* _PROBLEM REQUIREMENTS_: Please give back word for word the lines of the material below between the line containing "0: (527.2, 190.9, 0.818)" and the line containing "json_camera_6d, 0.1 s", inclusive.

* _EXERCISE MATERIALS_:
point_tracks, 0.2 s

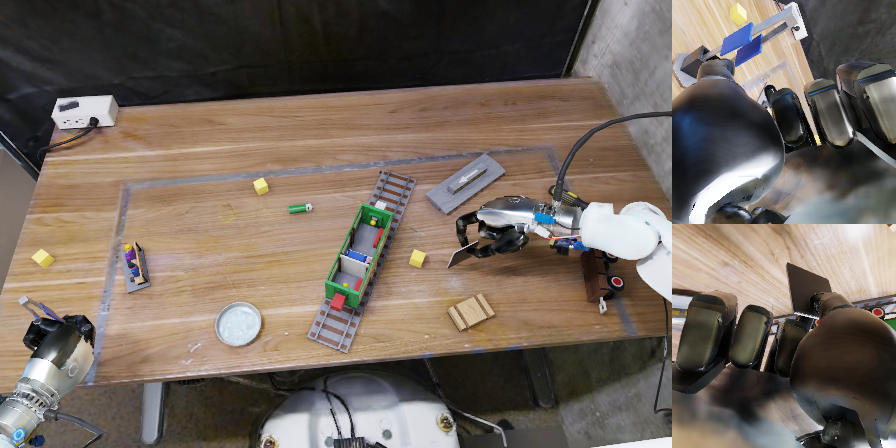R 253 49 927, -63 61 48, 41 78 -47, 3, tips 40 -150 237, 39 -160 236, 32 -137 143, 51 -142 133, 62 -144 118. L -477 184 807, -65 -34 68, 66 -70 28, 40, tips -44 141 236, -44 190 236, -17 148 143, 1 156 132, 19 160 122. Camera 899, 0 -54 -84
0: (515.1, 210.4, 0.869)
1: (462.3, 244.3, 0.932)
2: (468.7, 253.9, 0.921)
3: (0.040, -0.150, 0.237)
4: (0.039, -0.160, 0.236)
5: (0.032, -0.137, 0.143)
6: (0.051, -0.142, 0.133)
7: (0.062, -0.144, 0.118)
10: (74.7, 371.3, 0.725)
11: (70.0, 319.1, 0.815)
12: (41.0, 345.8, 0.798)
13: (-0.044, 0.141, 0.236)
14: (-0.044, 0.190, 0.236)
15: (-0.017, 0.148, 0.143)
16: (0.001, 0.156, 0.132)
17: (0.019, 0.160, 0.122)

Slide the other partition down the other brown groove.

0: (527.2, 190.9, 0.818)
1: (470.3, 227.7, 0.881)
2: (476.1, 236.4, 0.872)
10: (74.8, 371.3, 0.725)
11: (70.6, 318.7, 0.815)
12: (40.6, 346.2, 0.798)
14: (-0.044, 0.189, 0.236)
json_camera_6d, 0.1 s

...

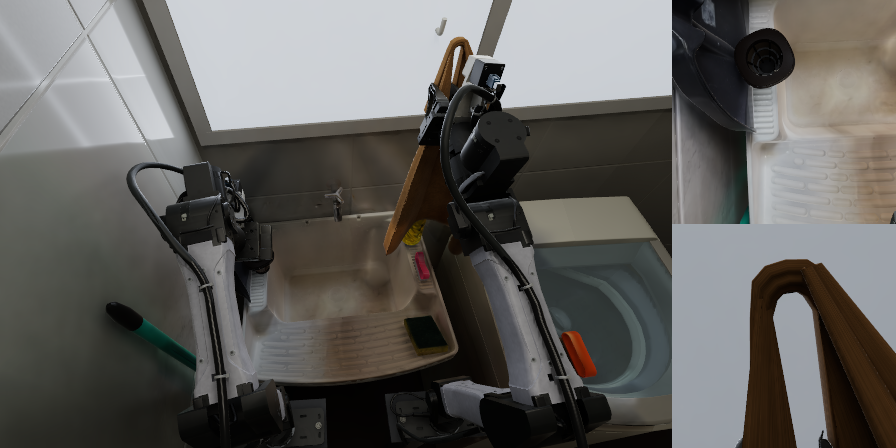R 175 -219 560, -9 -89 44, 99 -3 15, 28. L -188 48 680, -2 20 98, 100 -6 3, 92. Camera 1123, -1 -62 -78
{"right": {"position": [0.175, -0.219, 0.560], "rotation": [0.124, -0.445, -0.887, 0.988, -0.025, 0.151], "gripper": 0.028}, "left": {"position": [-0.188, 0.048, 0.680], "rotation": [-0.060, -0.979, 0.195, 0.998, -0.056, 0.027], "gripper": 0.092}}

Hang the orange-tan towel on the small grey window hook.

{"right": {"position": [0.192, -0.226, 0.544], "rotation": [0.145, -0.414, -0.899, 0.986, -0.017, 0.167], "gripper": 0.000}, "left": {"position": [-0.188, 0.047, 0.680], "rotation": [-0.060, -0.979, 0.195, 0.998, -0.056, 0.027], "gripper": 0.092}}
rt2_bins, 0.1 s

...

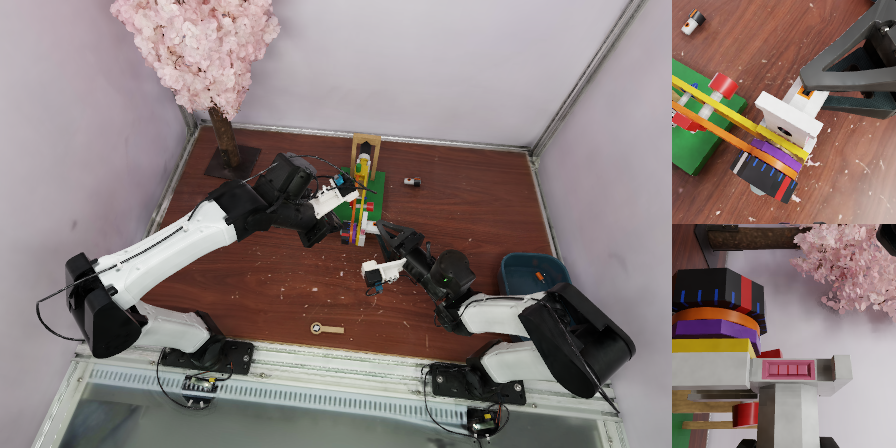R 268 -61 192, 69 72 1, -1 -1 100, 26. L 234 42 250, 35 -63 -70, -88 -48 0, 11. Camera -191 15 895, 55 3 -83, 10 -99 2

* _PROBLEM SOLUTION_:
0: (527.2, 190.9, 0.818)
1: (470.3, 227.7, 0.881)
2: (476.1, 236.4, 0.872)
10: (74.8, 371.3, 0.725)
11: (70.6, 318.7, 0.815)
12: (40.6, 346.2, 0.798)
14: (-0.044, 0.189, 0.236)
json_camera_6d, 0.1 s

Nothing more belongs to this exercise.